1988 novel by Charles de Lint

Wolf Moon is a 1988 fantasy novel by Charles de Lint.

==Plot summary==
Kern, a werewolf, is hunted by a harper who uses magic; escaping, but injured, he finds himself at an inn called the Yellow Tinker. Long ago, he had once tried to find acceptance as a man and a werewolf, and was nearly killed for revealing what he truly is. Kern comes to love the woman who is the innkeeper, and decides to stay, and never reveal his animal nature. However, the harper finds him and threatens everything Kern now holds dear. The wolf moon is the first moon of winter, when the climax of the story takes place.

==Characters==
- Kern - the main character. A werewolf by birth, he was scorned by his parents and a loved one once they found out what he was. He is forced to run from village to village and into the wilderness, but seeks refuge at the Yellow Tinker.

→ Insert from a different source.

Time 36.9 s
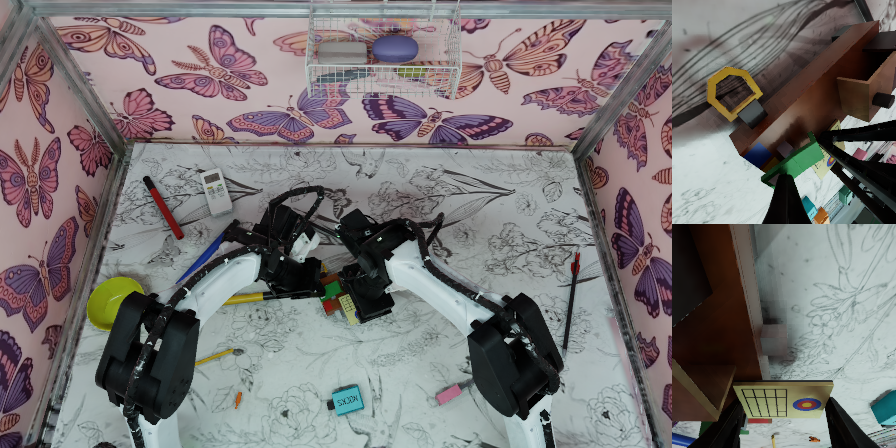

- Tuiloch - a wicked harper who hunts werewolves and is tracking Kern. Tuiloch can use music to make people do his bidding, if they are not strong-willed enough to fend him off.

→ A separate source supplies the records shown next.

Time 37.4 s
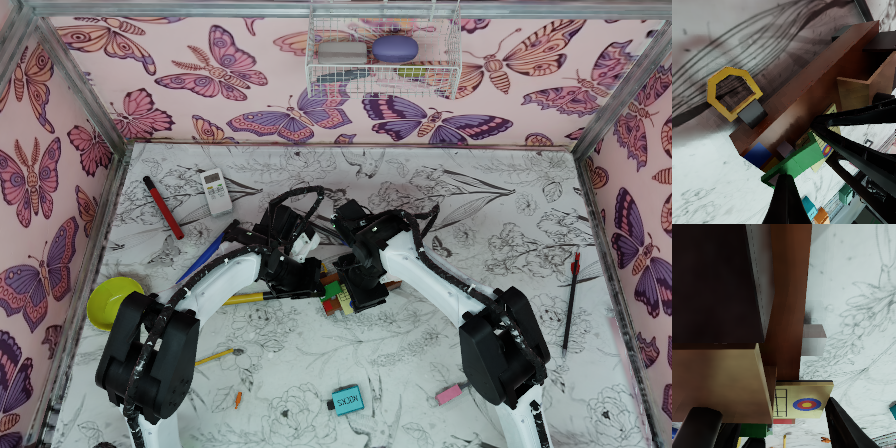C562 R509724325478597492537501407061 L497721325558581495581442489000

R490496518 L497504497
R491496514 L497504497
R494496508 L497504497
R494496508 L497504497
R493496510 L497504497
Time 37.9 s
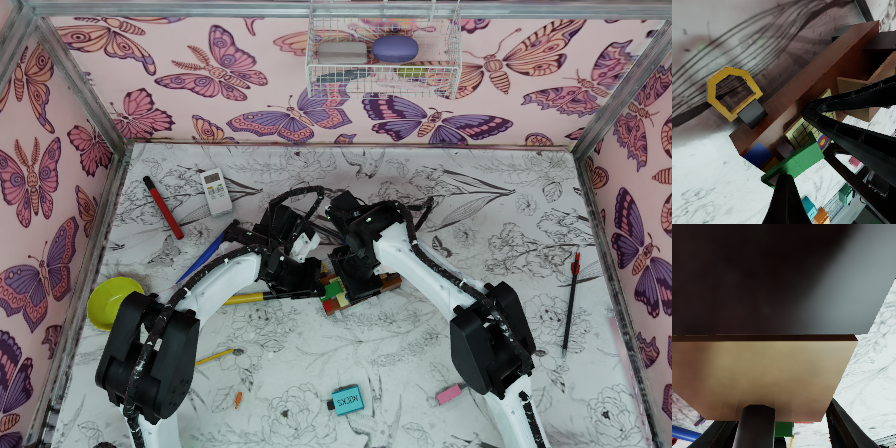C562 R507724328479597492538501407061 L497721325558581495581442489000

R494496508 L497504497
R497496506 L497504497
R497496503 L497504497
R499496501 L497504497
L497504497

- The feragh - A large silver-furred musteline creature summoned into existence by Tuiloch's harping. Most feared by Kern.

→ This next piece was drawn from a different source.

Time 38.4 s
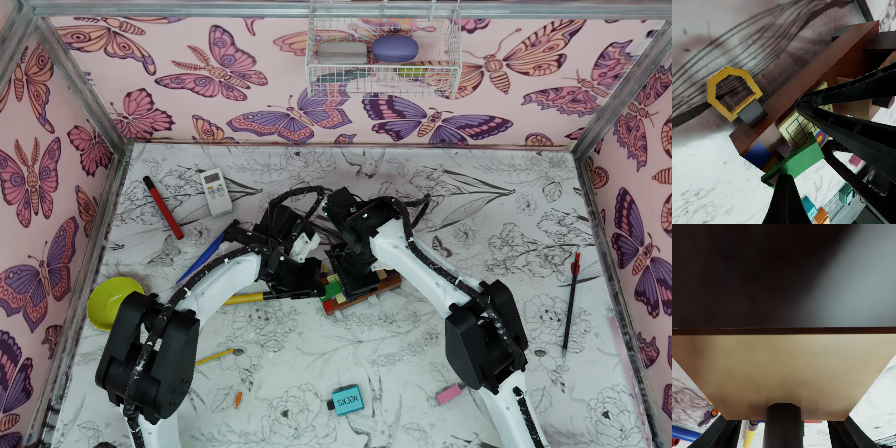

- Ainsy - Kern's love interest. Co-owner and caretaker of the Yellow Tinker, an inn, where the novel takes place.
- Fion - A worker at the Yellow Tinker and friend to Ainsy.
- Tolly - The stable boy at the Yellow Tinker, who is killed by the feragh.
- Wat - The simple-minded animal caretaker
- Tomtim - Ainsy's uncle. Co-owner of the Yellow Tinker. Kern saves him from thieves who robbed and tortured him.